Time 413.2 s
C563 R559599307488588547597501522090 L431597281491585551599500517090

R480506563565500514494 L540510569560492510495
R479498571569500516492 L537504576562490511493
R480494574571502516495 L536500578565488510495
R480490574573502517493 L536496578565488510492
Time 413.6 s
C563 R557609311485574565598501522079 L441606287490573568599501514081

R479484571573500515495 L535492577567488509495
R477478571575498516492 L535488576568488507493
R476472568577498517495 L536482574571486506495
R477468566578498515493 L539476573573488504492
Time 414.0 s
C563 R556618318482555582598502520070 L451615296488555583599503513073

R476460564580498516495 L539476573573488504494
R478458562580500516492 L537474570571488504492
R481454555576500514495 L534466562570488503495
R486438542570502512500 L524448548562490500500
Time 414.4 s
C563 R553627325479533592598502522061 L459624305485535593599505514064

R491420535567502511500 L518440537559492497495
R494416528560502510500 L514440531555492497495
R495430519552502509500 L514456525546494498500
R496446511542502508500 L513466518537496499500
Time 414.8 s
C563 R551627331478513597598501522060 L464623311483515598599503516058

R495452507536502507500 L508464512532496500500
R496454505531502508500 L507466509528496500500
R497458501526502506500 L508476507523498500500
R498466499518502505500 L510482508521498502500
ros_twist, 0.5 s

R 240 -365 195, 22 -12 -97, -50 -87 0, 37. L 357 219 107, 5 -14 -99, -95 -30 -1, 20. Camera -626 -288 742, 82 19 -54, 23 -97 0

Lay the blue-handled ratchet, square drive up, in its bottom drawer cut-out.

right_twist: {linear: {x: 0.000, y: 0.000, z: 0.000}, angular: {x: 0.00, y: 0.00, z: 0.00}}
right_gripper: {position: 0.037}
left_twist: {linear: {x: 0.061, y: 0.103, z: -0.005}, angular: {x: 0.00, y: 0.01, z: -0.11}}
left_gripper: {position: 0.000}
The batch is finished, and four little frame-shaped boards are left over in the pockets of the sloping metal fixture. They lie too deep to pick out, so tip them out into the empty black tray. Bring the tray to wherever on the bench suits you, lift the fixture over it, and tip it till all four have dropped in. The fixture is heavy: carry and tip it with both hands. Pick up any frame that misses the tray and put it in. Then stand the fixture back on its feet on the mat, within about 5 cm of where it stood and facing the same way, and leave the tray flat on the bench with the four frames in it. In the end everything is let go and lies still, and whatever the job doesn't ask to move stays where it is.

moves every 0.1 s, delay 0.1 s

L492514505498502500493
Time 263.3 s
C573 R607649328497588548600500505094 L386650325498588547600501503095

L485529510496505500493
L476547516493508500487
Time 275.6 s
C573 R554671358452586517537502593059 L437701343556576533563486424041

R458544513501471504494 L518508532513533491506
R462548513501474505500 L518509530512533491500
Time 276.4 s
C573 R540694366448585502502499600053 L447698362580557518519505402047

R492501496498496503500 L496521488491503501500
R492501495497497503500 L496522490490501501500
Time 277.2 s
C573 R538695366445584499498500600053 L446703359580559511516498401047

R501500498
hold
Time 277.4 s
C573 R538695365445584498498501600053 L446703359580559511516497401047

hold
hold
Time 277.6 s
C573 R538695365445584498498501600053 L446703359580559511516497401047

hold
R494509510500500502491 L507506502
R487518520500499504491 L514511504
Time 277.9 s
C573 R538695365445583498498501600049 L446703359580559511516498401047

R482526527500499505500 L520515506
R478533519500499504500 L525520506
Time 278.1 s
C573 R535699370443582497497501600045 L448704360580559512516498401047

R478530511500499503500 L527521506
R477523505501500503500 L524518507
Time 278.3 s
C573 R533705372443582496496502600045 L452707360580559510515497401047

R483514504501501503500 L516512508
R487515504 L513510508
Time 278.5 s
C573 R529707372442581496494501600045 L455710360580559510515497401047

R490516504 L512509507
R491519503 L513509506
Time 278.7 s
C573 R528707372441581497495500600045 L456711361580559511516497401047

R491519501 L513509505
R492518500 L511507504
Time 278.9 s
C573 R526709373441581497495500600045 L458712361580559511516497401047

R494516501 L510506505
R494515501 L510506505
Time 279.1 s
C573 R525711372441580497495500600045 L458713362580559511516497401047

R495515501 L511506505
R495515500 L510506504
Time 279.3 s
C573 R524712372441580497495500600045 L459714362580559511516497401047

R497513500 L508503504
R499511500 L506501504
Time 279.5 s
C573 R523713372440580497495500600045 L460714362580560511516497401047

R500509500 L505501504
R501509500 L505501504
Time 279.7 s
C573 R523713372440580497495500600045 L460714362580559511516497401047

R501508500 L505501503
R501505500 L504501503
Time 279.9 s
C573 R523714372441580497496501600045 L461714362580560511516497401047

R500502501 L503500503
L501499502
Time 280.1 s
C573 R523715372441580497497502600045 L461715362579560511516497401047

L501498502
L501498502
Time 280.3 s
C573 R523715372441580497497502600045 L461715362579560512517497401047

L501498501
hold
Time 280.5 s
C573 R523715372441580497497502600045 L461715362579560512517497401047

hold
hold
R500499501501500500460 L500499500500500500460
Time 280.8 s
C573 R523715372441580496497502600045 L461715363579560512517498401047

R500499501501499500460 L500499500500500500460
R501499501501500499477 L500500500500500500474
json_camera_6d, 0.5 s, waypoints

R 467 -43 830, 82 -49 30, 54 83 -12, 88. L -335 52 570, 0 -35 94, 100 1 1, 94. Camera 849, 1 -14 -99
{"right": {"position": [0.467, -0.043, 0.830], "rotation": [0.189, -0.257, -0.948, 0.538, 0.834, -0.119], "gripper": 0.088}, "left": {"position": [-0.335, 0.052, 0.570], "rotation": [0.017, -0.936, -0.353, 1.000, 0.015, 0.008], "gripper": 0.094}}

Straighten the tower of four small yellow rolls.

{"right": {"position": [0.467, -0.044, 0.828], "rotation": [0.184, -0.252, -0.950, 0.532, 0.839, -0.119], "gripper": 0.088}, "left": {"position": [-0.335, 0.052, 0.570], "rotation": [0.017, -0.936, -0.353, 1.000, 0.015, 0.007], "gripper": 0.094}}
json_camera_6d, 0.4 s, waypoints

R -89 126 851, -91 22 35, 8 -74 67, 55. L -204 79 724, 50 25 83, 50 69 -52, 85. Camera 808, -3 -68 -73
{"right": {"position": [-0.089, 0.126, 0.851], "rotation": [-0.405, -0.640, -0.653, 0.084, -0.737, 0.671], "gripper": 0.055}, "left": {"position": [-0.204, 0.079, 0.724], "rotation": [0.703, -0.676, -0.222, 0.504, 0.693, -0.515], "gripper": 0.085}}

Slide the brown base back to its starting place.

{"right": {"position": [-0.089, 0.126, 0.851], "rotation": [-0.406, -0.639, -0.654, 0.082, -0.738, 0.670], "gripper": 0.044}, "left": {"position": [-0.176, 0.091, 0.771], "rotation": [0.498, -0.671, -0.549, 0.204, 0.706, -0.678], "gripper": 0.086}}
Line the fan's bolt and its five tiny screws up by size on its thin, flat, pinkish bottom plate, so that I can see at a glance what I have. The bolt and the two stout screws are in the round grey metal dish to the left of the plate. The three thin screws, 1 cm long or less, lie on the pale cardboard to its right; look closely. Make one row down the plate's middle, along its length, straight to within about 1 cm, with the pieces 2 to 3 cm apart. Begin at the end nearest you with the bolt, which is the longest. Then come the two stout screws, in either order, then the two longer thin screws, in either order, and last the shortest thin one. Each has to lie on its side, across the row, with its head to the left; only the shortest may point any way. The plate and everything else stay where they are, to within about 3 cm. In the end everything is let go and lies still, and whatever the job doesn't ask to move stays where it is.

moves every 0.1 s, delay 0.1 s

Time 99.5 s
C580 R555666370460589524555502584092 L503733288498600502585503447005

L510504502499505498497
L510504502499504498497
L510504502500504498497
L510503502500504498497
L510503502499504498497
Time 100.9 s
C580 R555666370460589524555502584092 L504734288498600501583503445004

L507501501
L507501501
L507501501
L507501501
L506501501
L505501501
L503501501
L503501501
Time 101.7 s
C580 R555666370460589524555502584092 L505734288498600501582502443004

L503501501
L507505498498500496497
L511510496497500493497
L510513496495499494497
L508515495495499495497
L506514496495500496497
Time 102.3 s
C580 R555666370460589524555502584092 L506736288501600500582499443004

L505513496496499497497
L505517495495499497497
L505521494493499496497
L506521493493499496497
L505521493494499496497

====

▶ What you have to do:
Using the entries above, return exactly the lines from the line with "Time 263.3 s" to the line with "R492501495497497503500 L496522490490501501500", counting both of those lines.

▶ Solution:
Time 263.3 s
C573 R607649328497588548600500505094 L386650325498588547600501503095

L485529510496505500493
L476547516493508500487
Time 275.6 s
C573 R554671358452586517537502593059 L437701343556576533563486424041

R458544513501471504494 L518508532513533491506
R462548513501474505500 L518509530512533491500
Time 276.4 s
C573 R540694366448585502502499600053 L447698362580557518519505402047

R492501496498496503500 L496521488491503501500
R492501495497497503500 L496522490490501501500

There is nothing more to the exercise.